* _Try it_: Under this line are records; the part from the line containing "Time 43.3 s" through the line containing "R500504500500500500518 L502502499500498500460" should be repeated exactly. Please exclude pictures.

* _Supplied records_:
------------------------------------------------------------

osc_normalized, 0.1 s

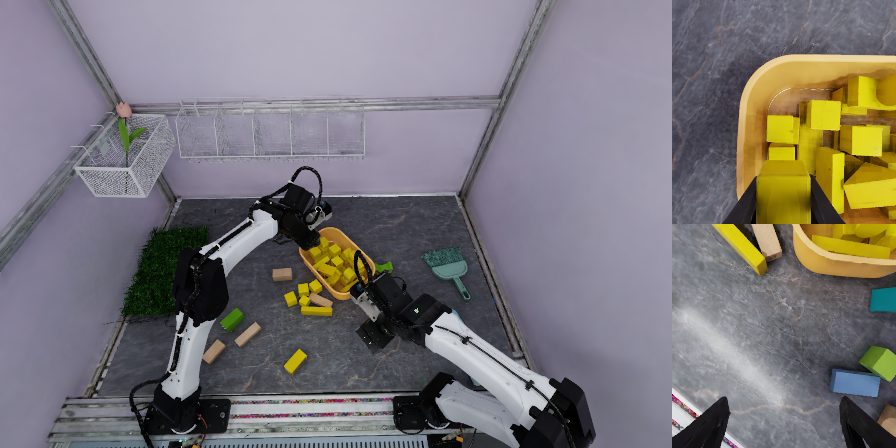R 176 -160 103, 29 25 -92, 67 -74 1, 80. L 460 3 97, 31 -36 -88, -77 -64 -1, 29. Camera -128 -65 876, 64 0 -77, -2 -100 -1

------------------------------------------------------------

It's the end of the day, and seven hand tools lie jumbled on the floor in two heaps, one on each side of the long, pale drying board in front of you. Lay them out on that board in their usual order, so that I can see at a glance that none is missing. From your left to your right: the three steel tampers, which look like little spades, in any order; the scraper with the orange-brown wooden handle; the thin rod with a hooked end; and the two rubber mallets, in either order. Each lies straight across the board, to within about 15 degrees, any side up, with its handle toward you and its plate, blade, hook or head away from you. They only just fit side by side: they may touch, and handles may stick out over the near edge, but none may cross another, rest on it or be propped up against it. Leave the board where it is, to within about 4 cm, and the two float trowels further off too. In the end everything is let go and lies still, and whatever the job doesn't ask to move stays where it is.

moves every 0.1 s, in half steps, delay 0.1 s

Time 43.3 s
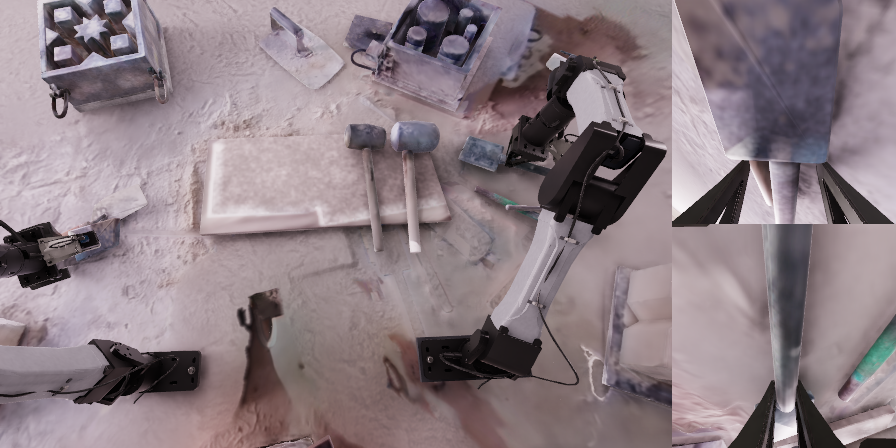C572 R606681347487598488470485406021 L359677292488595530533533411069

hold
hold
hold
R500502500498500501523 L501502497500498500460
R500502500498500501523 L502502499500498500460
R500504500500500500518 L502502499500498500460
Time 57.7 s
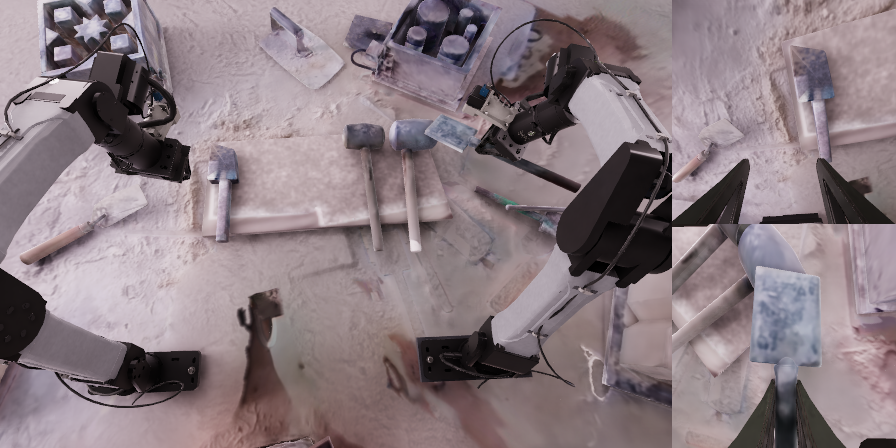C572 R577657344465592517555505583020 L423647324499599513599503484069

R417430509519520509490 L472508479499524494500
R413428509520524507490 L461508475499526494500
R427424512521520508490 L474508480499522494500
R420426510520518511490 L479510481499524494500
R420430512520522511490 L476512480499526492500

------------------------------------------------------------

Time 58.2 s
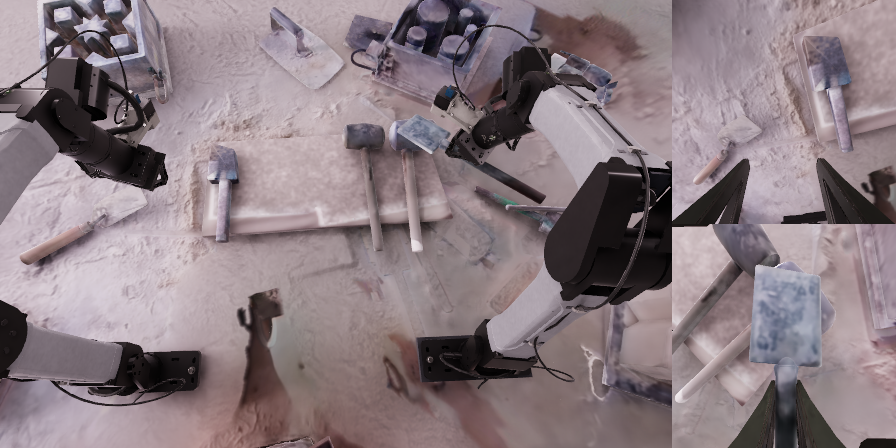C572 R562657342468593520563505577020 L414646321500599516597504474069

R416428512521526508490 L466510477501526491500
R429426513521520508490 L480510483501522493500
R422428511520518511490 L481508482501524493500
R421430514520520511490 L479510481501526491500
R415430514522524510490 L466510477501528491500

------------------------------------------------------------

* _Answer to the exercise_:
Time 43.3 s
C572 R606681347487598488470485406021 L359677292488595530533533411069

hold
hold
hold
R500502500498500501523 L501502497500498500460
R500502500498500501523 L502502499500498500460
R500504500500500500518 L502502499500498500460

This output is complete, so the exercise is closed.